只是这十大板打下去,她粉嫩的小屁屁恐怕是三天都不能坐椅子了,非得趴在床上静养一个星期,才能不留下疤痕啊……
小郡主,回家吧
最后辛沫儿的小屁股挨了十大板,然后一人一鸟被扔进了后院僻静的草屋。
辛沫儿揉揉不算很疼的小屁股,心里竟然还有丝丝窃喜,还好,张妈妈那些手下打的不是很用力,屁股没有开花。
门外被上了锁,院落里重新恢复了安静,只余只声知了的叫声。
辛沫儿将趴在头上的奥利奥给拽了下来,扔到了墙角边,大眼瞪绿豆眼,“臭鸟,我摔死你!”要不是它,她这会儿早就逃出了醉红楼,还至于被打十大板,重新抓回来吗?

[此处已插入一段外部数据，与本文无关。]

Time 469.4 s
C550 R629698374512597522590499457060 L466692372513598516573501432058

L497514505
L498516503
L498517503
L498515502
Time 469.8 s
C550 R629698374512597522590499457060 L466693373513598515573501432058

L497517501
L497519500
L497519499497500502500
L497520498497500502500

奥利奥似是早就料到她会有此一举,翅膀的频率扇动得很快,被扔到半空腰时就重新飞了回来,在她头顶上环绕,然后从喉咙里挤出嘶哑的几个字,“摔不死!摔不死!”
辛沫儿有些气馁,觉得自己和这只臭鸟说话简直就是浪费唇舌,一晚上都没瞌个眼,也不知天明时会是哪般境况,悻悻的躺在草地上休憩。
奥利奥见她不理自己,哀鸣了几声,绿豆般的双眼似在打量周围,然后瞄了瞄上方,屋顶上有个小小的天窗,那肥硕的小身子向上冲去,从天窗外飞了出去。
辛沫儿睁了睁微眯的眼睛,现在她看到奥利奥就只有生气的份,所以任由它飞走。
半晌,门外传来锁被啄动的声响,很快,便是锁落地的声音,却没有人脚步落地声。
辛沫儿蹭的一下从草地上爬了起来,看向门外,果然,门被奥利奥给撞开,重新飞回到她的脑袋上,使劲的磨蹭示好。
想来,那锁门的小厮虽上了锁,却忘了挂锁吧。
这次,她没再将它给扔出去,看来这只臭鸟也并不全是一点用处都没有。
辛沫儿走出门外,空旷的院子早已没了人声,缩着头,猫着腰,蹑手蹑脚的悄悄的摸进了大厅。
此时大厅早已灯火熄灭,姑娘们全都回到了自己的房间休息,也许今夜醉红楼里连着死了两个人,将那些客人吓跑了,所以才会这般寂静吧。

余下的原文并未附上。